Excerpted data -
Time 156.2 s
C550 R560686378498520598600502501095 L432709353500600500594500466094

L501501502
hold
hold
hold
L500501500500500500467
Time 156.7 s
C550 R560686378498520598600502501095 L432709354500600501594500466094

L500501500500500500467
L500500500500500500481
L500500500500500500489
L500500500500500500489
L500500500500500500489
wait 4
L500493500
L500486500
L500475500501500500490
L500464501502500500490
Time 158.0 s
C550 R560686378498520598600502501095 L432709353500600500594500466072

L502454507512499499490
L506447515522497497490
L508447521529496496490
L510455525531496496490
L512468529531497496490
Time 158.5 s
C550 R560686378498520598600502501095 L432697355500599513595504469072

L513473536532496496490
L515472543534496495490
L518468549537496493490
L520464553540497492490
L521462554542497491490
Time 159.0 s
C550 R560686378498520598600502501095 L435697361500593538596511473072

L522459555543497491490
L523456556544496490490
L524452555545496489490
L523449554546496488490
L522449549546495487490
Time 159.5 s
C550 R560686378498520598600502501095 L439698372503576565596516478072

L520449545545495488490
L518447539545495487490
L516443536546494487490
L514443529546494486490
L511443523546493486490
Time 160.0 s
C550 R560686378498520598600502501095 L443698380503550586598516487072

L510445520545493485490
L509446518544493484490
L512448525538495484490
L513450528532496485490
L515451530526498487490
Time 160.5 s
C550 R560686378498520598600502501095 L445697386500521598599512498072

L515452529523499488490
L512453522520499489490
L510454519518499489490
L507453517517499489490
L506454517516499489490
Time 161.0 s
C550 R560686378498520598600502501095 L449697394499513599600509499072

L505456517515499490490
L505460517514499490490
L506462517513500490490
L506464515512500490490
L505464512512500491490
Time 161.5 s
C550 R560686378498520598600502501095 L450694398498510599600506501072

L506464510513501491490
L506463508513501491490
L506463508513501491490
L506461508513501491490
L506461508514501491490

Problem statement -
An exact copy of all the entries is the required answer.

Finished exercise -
Time 156.2 s
C550 R560686378498520598600502501095 L432709353500600500594500466094

L501501502
hold
hold
hold
L500501500500500500467
Time 156.7 s
C550 R560686378498520598600502501095 L432709354500600501594500466094

L500501500500500500467
L500500500500500500481
L500500500500500500489
L500500500500500500489
L500500500500500500489
wait 4
L500493500
L500486500
L500475500501500500490
L500464501502500500490
Time 158.0 s
C550 R560686378498520598600502501095 L432709353500600500594500466072

L502454507512499499490
L506447515522497497490
L508447521529496496490
L510455525531496496490
L512468529531497496490
Time 158.5 s
C550 R560686378498520598600502501095 L432697355500599513595504469072

L513473536532496496490
L515472543534496495490
L518468549537496493490
L520464553540497492490
L521462554542497491490
Time 159.0 s
C550 R560686378498520598600502501095 L435697361500593538596511473072

L522459555543497491490
L523456556544496490490
L524452555545496489490
L523449554546496488490
L522449549546495487490
Time 159.5 s
C550 R560686378498520598600502501095 L439698372503576565596516478072

L520449545545495488490
L518447539545495487490
L516443536546494487490
L514443529546494486490
L511443523546493486490
Time 160.0 s
C550 R560686378498520598600502501095 L443698380503550586598516487072

L510445520545493485490
L509446518544493484490
L512448525538495484490
L513450528532496485490
L515451530526498487490
Time 160.5 s
C550 R560686378498520598600502501095 L445697386500521598599512498072

L515452529523499488490
L512453522520499489490
L510454519518499489490
L507453517517499489490
L506454517516499489490
Time 161.0 s
C550 R560686378498520598600502501095 L449697394499513599600509499072

L505456517515499490490
L505460517514499490490
L506462517513500490490
L506464515512500490490
L505464512512500491490
Time 161.5 s
C550 R560686378498520598600502501095 L450694398498510599600506501072

L506464510513501491490
L506463508513501491490
L506463508513501491490
L506461508513501491490
L506461508514501491490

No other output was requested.